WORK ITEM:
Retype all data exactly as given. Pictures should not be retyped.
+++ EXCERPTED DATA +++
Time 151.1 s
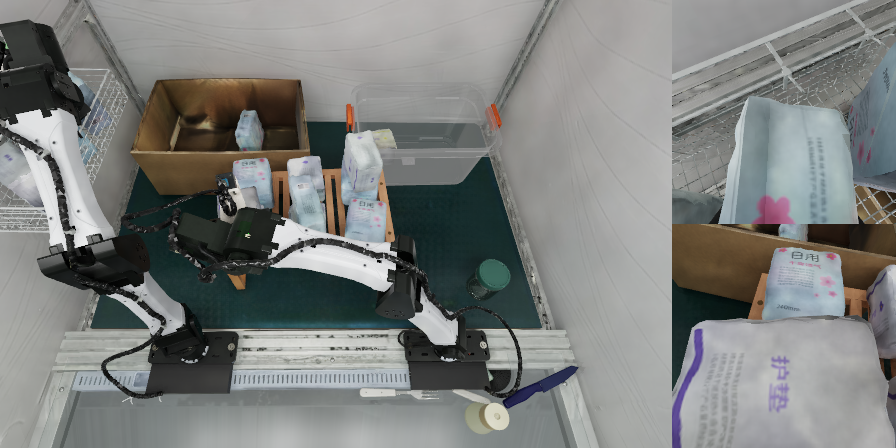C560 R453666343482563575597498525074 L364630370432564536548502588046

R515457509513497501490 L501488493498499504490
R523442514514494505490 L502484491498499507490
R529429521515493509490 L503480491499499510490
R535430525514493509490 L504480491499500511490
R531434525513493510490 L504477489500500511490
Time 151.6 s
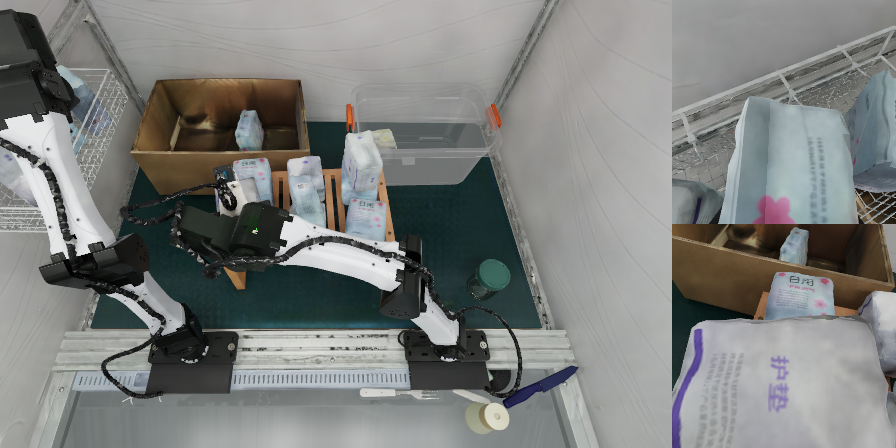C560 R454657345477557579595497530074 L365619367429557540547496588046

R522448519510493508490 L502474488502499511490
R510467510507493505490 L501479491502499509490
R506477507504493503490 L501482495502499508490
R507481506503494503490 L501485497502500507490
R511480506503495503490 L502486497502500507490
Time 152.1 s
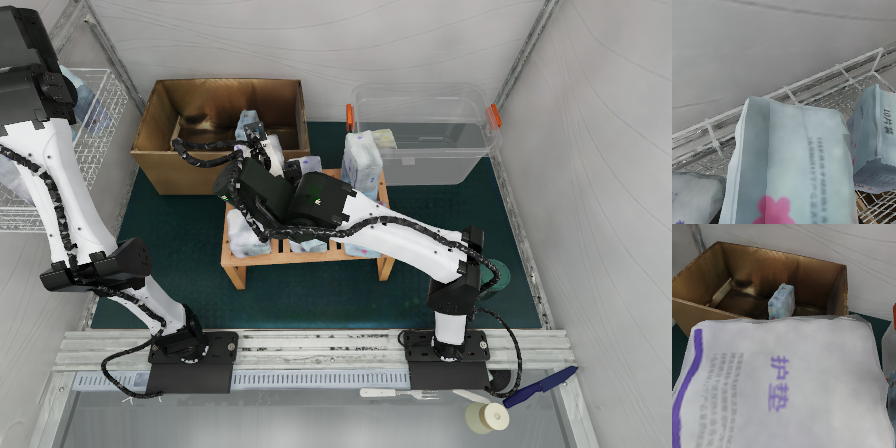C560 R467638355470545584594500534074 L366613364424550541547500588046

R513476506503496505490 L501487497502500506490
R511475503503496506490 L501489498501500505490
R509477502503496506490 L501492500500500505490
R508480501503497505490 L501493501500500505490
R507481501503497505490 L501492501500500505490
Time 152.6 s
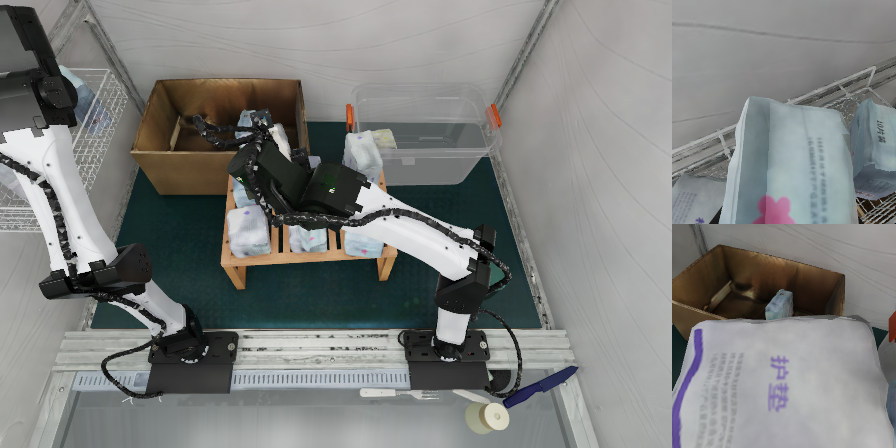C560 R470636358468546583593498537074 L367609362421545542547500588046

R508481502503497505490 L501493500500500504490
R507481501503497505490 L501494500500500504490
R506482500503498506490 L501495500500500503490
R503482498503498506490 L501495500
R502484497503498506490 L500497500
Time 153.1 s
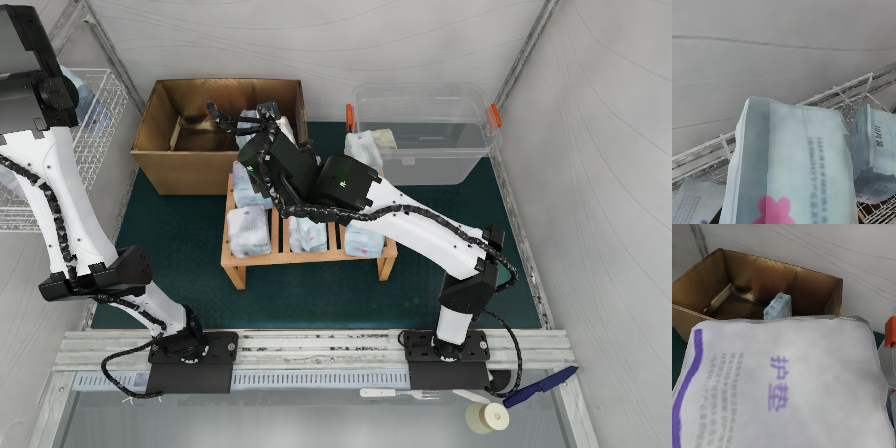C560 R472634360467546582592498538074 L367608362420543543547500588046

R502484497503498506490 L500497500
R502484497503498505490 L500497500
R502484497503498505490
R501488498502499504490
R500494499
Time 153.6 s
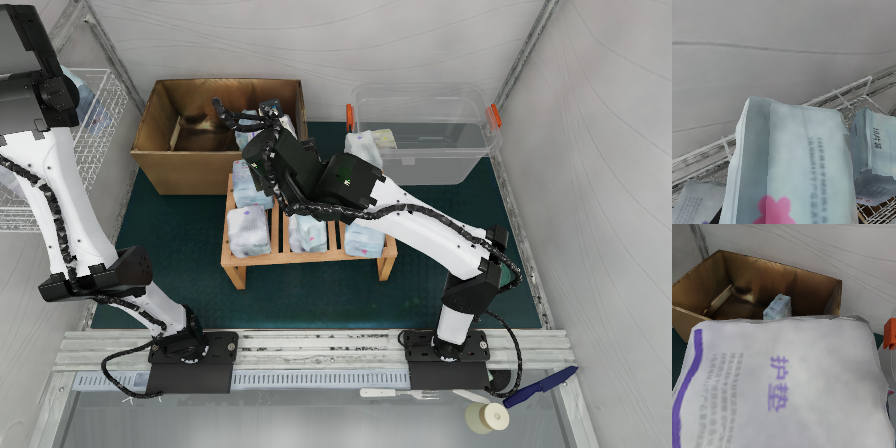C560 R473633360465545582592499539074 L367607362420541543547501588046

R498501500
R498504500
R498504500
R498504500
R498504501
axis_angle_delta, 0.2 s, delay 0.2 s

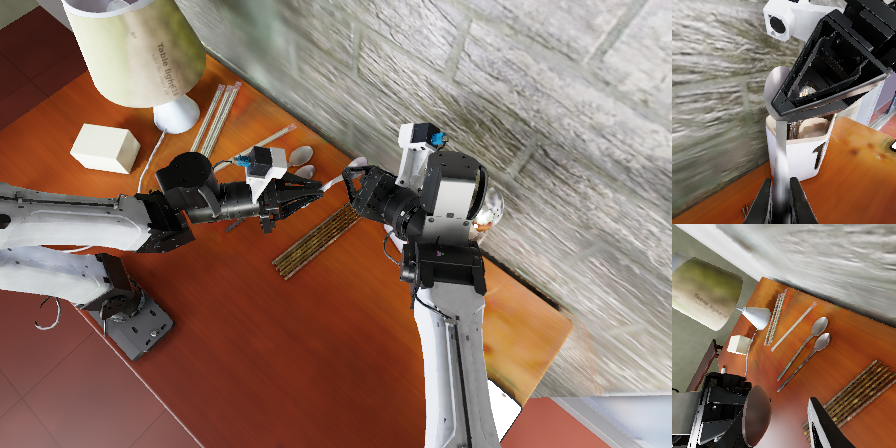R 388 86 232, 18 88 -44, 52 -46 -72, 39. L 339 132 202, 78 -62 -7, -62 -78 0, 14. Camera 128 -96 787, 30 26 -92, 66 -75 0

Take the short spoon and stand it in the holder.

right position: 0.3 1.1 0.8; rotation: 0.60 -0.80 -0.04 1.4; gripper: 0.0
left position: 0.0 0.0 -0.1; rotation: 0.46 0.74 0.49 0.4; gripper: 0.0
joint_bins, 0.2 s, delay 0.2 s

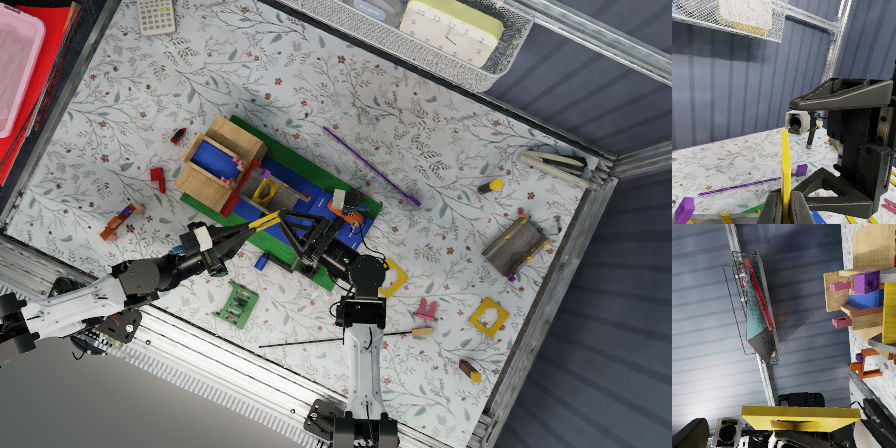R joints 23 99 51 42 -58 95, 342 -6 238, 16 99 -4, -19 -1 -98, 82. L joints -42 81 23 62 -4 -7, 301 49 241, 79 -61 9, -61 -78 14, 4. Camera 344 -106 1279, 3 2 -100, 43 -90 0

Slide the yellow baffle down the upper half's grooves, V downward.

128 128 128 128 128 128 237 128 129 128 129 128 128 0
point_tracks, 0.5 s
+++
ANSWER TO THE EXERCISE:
Time 151.1 s
C560 R453666343482563575597498525074 L364630370432564536548502588046

R515457509513497501490 L501488493498499504490
R523442514514494505490 L502484491498499507490
R529429521515493509490 L503480491499499510490
R535430525514493509490 L504480491499500511490
R531434525513493510490 L504477489500500511490
Time 151.6 s
C560 R454657345477557579595497530074 L365619367429557540547496588046

R522448519510493508490 L502474488502499511490
R510467510507493505490 L501479491502499509490
R506477507504493503490 L501482495502499508490
R507481506503494503490 L501485497502500507490
R511480506503495503490 L502486497502500507490
Time 152.1 s
C560 R467638355470545584594500534074 L366613364424550541547500588046

R513476506503496505490 L501487497502500506490
R511475503503496506490 L501489498501500505490
R509477502503496506490 L501492500500500505490
R508480501503497505490 L501493501500500505490
R507481501503497505490 L501492501500500505490
Time 152.6 s
C560 R470636358468546583593498537074 L367609362421545542547500588046

R508481502503497505490 L501493500500500504490
R507481501503497505490 L501494500500500504490
R506482500503498506490 L501495500500500503490
R503482498503498506490 L501495500
R502484497503498506490 L500497500
Time 153.1 s
C560 R472634360467546582592498538074 L367608362420543543547500588046

R502484497503498506490 L500497500
R502484497503498505490 L500497500
R502484497503498505490
R501488498502499504490
R500494499
Time 153.6 s
C560 R473633360465545582592499539074 L367607362420541543547501588046

R498501500
R498504500
R498504500
R498504500
R498504501
axis_angle_delta, 0.2 s, delay 0.2 s

R 388 86 232, 18 88 -44, 52 -46 -72, 39. L 339 132 202, 78 -62 -7, -62 -78 0, 14. Camera 128 -96 787, 30 26 -92, 66 -75 0

Take the short spoon and stand it in the holder.

right position: 0.3 1.1 0.8; rotation: 0.60 -0.80 -0.04 1.4; gripper: 0.0
left position: 0.0 0.0 -0.1; rotation: 0.46 0.74 0.49 0.4; gripper: 0.0
joint_bins, 0.2 s, delay 0.2 s

R joints 23 99 51 42 -58 95, 342 -6 238, 16 99 -4, -19 -1 -98, 82. L joints -42 81 23 62 -4 -7, 301 49 241, 79 -61 9, -61 -78 14, 4. Camera 344 -106 1279, 3 2 -100, 43 -90 0

Slide the yellow baffle down the upper half's grooves, V downward.

128 128 128 128 128 128 237 128 129 128 129 128 128 0
point_tracks, 0.5 s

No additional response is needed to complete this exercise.